Revamping Search for Uninterrupted Availability: GitHub Enterprise Server's Journey

Search is at the heart of GitHub Enterprise Server—powering everything from code search to issue tracking, release pages, and pull request counts. But for years, administrators faced a delicate dance with search indexes, especially in high-availability (HA) setups. The old Elasticsearch integration created brittle clustering across primary and replica nodes, leading to lockups during maintenance or upgrades. After extensive effort, GitHub rebuilt the search architecture to eliminate these pain points. Below, we explore the challenges, the attempts to fix them, and the solution that now keeps your searches running smoothly.

1. How does search power the GitHub Enterprise Server experience?

Search is woven into nearly every interaction on GitHub Enterprise Server. Obvious places include the search bars and filtering on the Issues page, but its role goes far deeper. The releases page, projects page, and even counts for issues and pull requests all depend on search functionality. Without a robust search index, these features would slow to a crawl or break entirely. Given this central position, ensuring search remains available and durable is critical. Any downtime or degradation directly impacts developer productivity, which is why GitHub invested heavily in making the search infrastructure more resilient.

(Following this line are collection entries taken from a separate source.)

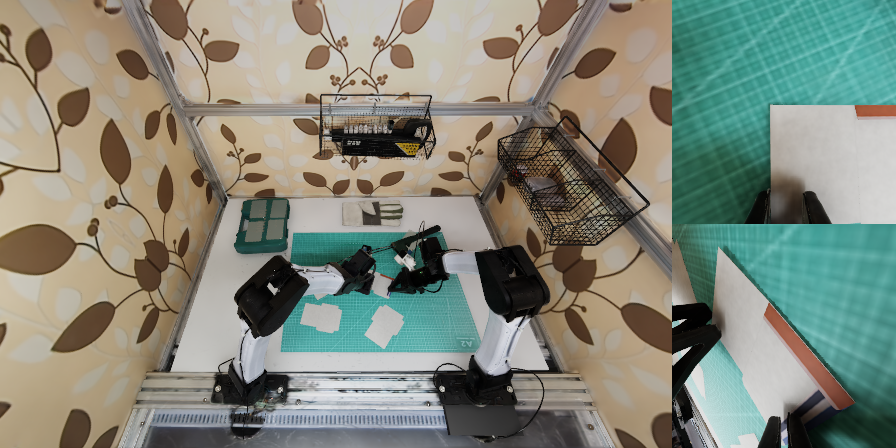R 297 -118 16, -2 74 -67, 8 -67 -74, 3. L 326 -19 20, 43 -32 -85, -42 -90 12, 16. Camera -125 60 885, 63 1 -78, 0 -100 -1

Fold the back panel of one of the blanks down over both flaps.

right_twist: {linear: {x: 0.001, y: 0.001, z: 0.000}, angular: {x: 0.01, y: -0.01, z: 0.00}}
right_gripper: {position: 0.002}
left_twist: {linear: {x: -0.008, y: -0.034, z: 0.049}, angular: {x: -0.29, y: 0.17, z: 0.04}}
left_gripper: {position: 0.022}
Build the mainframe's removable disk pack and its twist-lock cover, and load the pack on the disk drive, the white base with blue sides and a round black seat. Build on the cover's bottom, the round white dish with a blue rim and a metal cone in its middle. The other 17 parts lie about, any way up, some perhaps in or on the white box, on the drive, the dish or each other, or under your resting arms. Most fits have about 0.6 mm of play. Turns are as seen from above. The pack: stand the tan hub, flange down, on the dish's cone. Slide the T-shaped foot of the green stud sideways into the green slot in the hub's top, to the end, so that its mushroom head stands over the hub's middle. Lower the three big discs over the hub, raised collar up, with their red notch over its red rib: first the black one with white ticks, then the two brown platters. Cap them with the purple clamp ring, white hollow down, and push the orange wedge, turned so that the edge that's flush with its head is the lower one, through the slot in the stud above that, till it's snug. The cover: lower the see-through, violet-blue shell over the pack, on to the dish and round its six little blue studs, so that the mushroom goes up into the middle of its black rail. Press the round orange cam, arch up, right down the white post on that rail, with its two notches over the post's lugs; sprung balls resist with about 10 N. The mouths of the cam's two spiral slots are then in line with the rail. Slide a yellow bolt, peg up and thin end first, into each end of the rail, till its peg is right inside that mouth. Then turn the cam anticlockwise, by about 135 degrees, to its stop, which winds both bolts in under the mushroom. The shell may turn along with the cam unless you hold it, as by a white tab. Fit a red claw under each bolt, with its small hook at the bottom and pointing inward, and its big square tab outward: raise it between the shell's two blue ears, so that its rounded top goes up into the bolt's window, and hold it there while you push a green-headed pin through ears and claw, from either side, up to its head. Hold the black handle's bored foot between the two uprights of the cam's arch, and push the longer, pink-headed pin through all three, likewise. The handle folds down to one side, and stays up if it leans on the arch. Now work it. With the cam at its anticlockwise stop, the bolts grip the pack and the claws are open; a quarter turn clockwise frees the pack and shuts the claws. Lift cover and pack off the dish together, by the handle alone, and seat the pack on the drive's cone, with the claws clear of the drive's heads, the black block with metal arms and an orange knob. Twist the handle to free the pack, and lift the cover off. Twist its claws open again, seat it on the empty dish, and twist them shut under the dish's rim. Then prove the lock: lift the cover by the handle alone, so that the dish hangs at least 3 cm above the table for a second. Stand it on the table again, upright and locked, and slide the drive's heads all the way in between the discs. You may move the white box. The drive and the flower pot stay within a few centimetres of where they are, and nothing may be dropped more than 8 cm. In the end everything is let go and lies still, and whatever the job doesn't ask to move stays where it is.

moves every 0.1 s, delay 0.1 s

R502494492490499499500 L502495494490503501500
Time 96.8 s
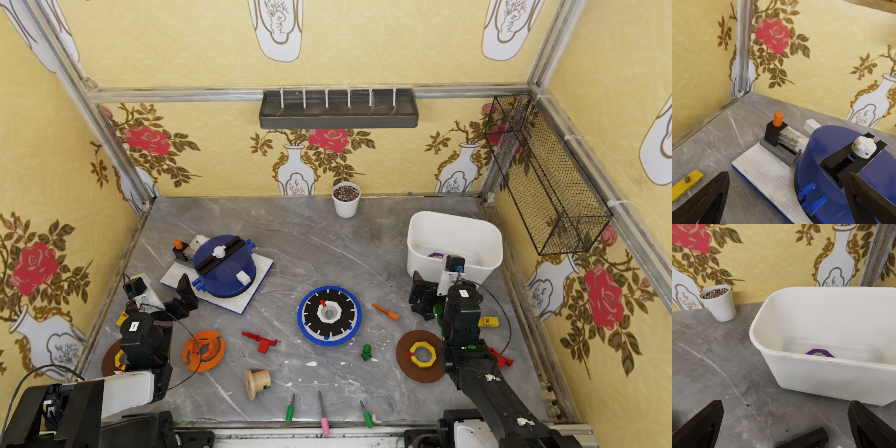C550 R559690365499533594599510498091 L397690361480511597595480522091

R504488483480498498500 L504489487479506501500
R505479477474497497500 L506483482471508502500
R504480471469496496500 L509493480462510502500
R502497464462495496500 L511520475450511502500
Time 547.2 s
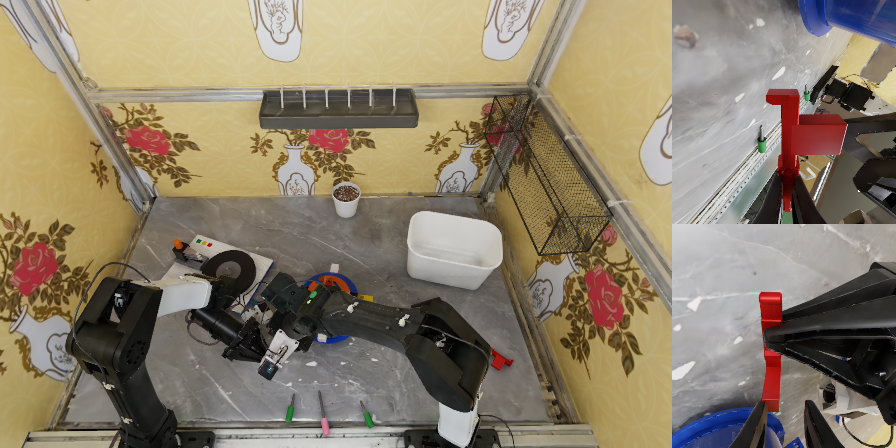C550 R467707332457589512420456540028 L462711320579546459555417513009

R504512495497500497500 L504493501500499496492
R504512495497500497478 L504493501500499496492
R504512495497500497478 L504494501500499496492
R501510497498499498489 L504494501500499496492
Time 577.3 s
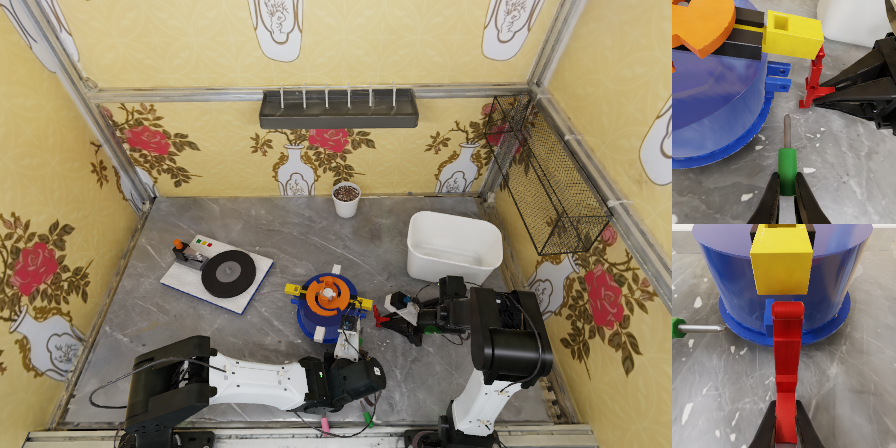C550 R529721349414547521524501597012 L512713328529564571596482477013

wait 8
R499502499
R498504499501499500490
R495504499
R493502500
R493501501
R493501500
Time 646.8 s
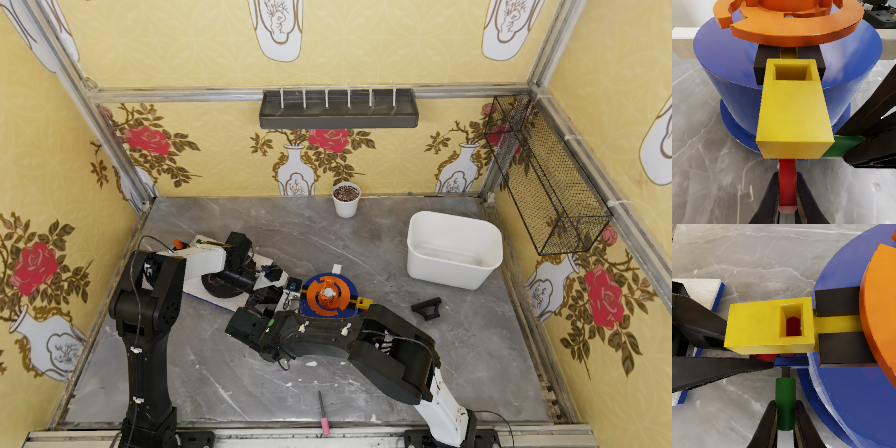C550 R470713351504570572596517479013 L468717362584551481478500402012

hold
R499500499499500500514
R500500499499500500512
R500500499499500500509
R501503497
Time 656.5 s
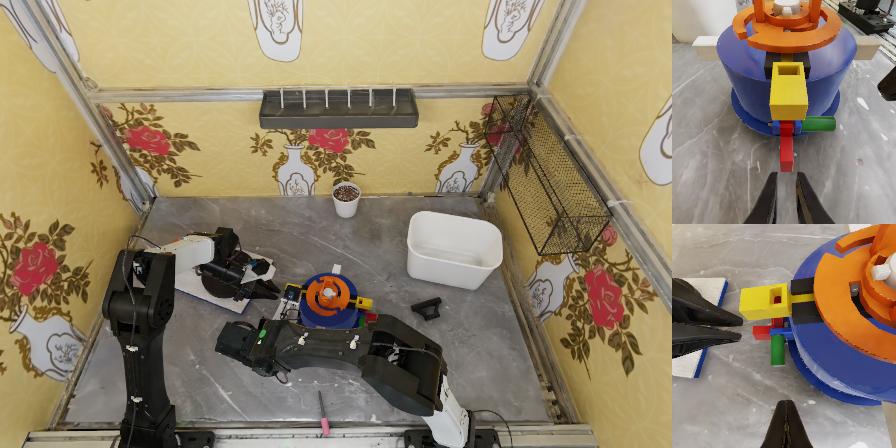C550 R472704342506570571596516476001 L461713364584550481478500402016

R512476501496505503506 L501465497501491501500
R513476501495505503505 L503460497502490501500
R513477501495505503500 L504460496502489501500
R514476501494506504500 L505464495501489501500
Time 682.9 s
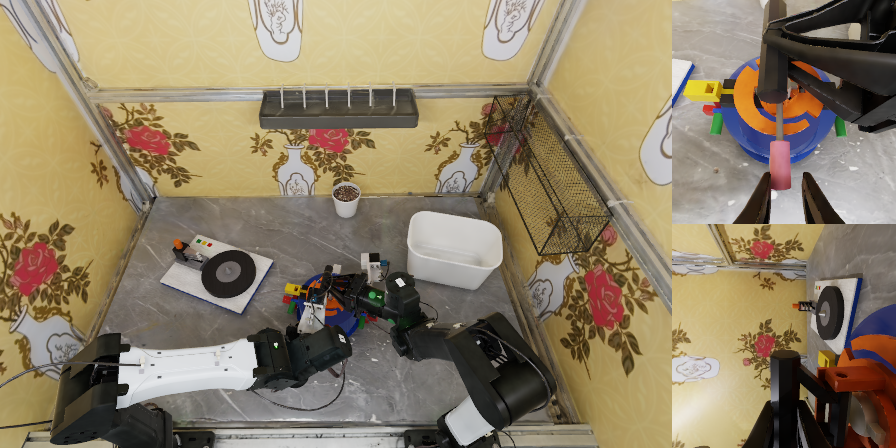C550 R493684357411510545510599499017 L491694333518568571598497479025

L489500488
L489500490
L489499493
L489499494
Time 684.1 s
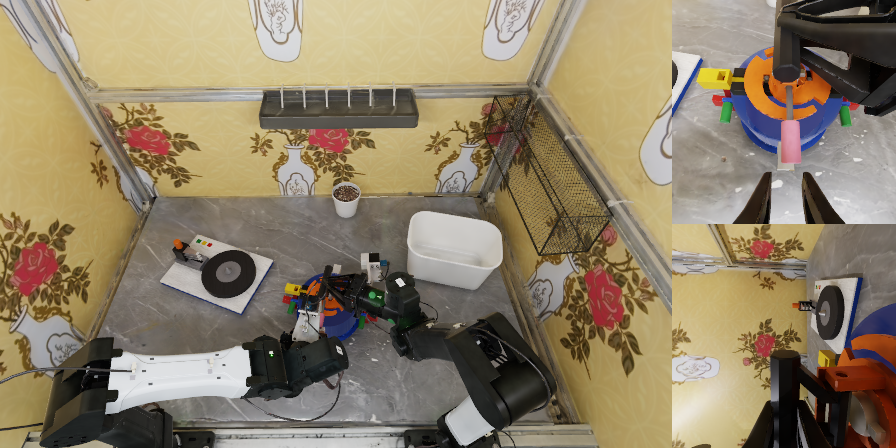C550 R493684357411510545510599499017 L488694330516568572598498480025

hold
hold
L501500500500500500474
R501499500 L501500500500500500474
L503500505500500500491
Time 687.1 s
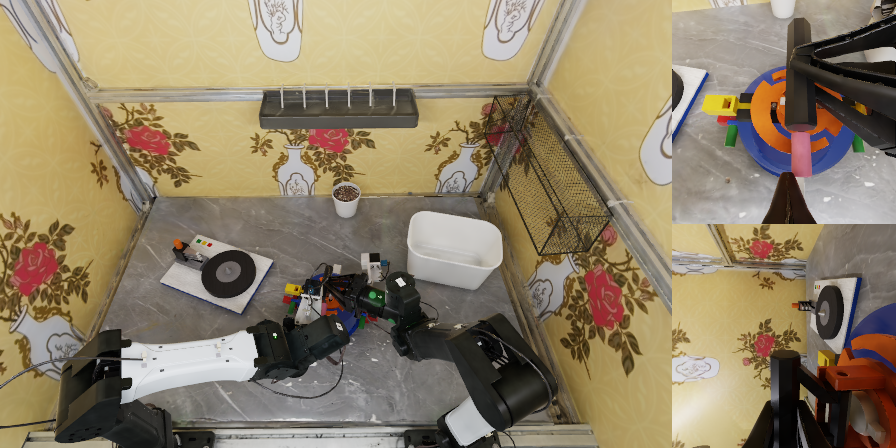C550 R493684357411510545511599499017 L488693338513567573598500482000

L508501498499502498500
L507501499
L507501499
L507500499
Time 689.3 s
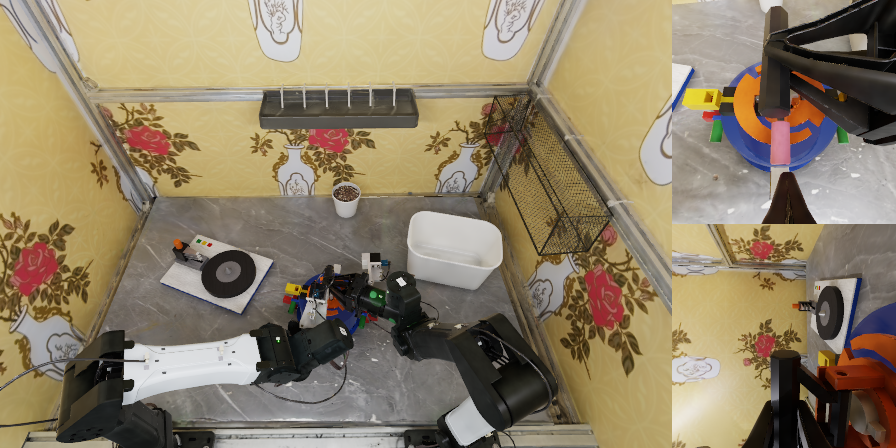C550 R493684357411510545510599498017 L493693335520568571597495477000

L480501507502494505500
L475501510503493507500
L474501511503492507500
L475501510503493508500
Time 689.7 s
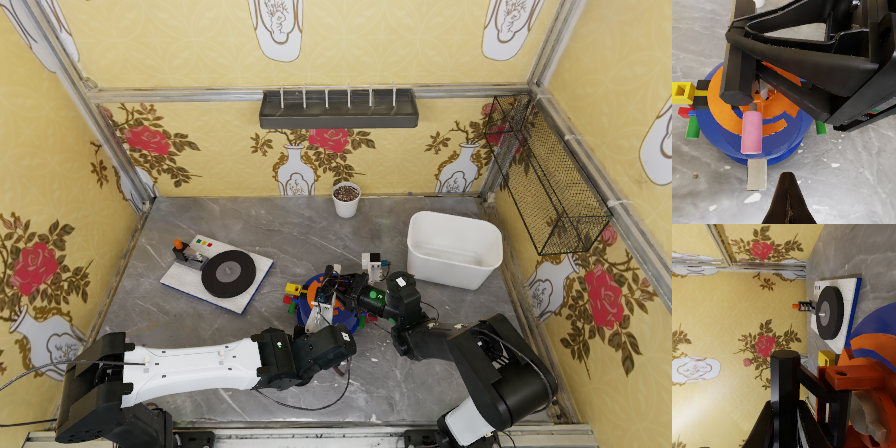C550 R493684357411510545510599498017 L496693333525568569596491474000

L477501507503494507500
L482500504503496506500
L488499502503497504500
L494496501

Revamping Search for Uninterrupted Availability: GitHub Enterprise Server's Journey — Source: github.blog

2. What maintenance challenges did administrators face with search indexes?

Administrators had to be extremely careful with search indexes—special database tables optimized for fast retrieval. A single misstep in maintenance or upgrade sequencing could damage the index, requiring time-consuming repairs. In high-availability (HA) setups, the stakes were even higher. If upgrade steps weren't followed in exactly the right order, indexes could become locked, halting the entire upgrade process. This fragility meant that even routine operations required meticulous planning, often increasing the time spent on server management rather than on improving the user experience.

3. How did GitHub's high availability setup work with Elasticsearch?

GitHub Enterprise Server's HA architecture uses a leader/follower pattern. The primary node handles all writes, updates, and traffic, while replica nodes remain read-only and stay synchronized. Elasticsearch, the search database, was integrated into this pattern. However, Elasticsearch couldn't natively support a primary/replica model across separate servers. To work around this, GitHub created an Elasticsearch cluster that spanned both primary and replica nodes. This made data replication straightforward and allowed each node to handle search requests locally, offering performance benefits. But it also introduced hidden complexities.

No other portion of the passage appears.